This is the second assignment for the regression modeling practice course, third from a series of five courses from Data Analysis and Interpretation ministered from Wesleyan University. The previous content you can see here.
In this assignment, we have to Test a Basic Linear Regression Model with our data.
To do that, one management with the data must be done. As both explanatory and response variable are quantitative the only modification to do is to center in the mean the explanatory variable by subtracting the mean from the data values, then the value 0 will be the mean. (The mean value of the explanatory variable is 76.2383942414).
The complete program for this assignment can be download here and the dataset here.
Test a Basic Linear Regression Model
import pandas
import statsmodels.api as sm
import statsmodels.formula.api as smf
import seaborn
import matplotlib.pyplot as plt
import statistics
# bug fix for display formats to avoid run time errors
pandas.set_option('display.float_format', lambda x:'%.2f'%x)
# Import the data set to memory
data = pandas.read_csv("separatedData.csv", low_memory = False)
# Change data type among variables to numeric
data["breastCancer100th"] = data["breastCancer100th"].convert_objects(convert_numeric=True)
data["meanSugarPerson"] = data["meanSugarPerson"].convert_objects(convert_numeric=True)
# Create a subData with only the variables breastCancer100th, meanSugarPerson, meanFoodPerson, meanCholesterol
sub1 = data[['breastCancer100th','meanSugarPerson']]
#If you have a quantitative explanatory variable, center it so that the mean = 0 (or really close to 0) by subtracting the mean, and then calculate the mean to check your centering.
mean = statistics.mean(sub1['meanSugarPerson'])
sub1['meanSugarPerson'] = sub1['meanSugarPerson'] - mean
# BASIC LINEAR REGRESSION
scat1 = seaborn.regplot(x="meanSugarPerson", y="breastCancer100th", scatter=True, data=sub1)

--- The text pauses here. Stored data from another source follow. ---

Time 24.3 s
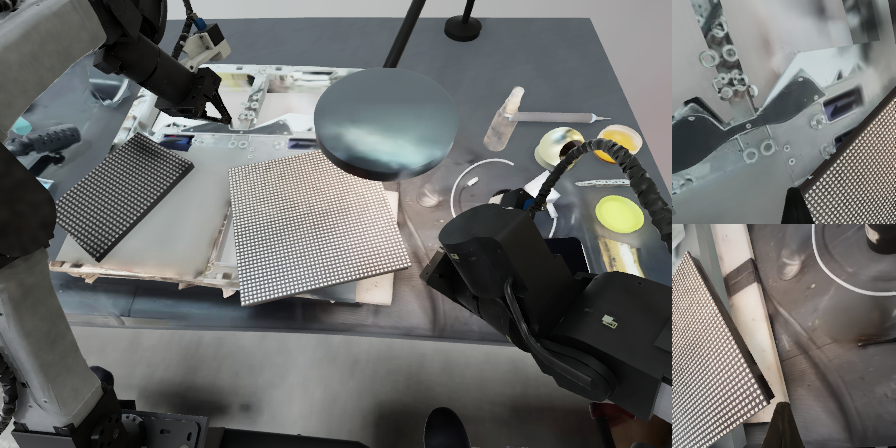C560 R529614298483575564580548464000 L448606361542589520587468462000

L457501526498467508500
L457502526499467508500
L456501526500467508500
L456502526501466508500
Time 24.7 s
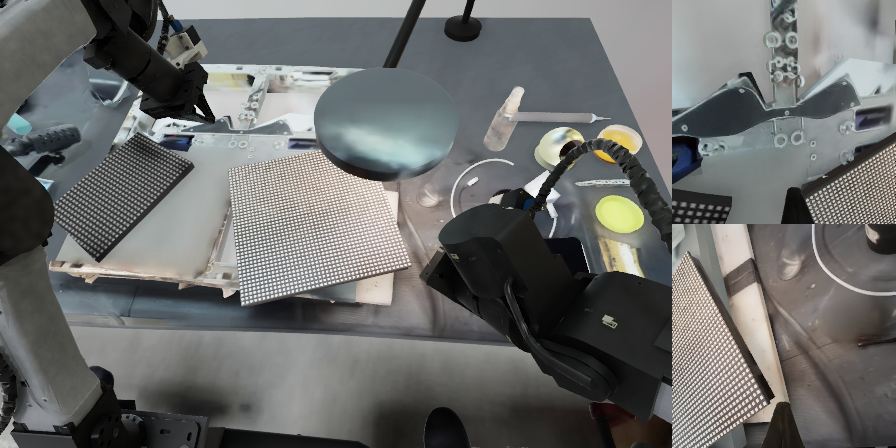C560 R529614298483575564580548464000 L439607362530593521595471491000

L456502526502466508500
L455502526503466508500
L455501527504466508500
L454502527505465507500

plt.xlabel('Mean of the sugar consumption between 1961 and 2002.')
plt.ylabel('Incidence of breast cancer in 100,000 female residents during the 2002 year.')

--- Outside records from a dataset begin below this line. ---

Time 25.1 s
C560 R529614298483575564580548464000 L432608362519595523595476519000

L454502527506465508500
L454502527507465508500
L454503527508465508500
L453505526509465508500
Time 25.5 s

plt.title('Scatterplot for the association between the incidence of breast cancer and the sugar consumption.')
plt.show()
print(scat1)
print ("OLS regression model for the association between incidence of breast cancer and the sugar consumption")
reg1 = smf.ols('breastCancer100th ~ meanSugarPerson', data=sub1).fit()
print (reg1.summary())
OLS regression model for the association between incidence of breast cancer and the sugar consumption
OLS Regression Results
==============================================================================
Dep. Variable: breastCancer100th R-squared: 0.410
Model: OLS Adj. R-squared: 0.406
Method: Least Squares F-statistic: 88.34
Date: Sat, 10 Sep 2016 Prob (F-statistic): 2.99e-16
Time: 19:28:53 Log-Likelihood: -560.18
No. Observations: 129 AIC: 1124.
Df Residuals: 127 BIC: 1130.
Df Model: 1
Covariance Type: nonrobust
===================================================================================
coef std err t P>|t| [95.0% Conf. Int.]
-----------------------------------------------------------------------------------
Intercept 37.9876 1.651 23.007 0.000 34.720 41.255
meanSugarPerson 0.3667 0.039 9.399 0.000 0.289 0.444
==============================================================================
Omnibus: 3.414 Durbin-Watson: 1.778
Prob(Omnibus): 0.181 Jarque-Bera (JB): 3.052
Skew: 0.291 Prob(JB): 0.217
Kurtosis: 2.522 Cond. No. 42.3
==============================================================================
Warnings:
[1] Standard Errors assume that the covariance matrix of the errors is correctly specified.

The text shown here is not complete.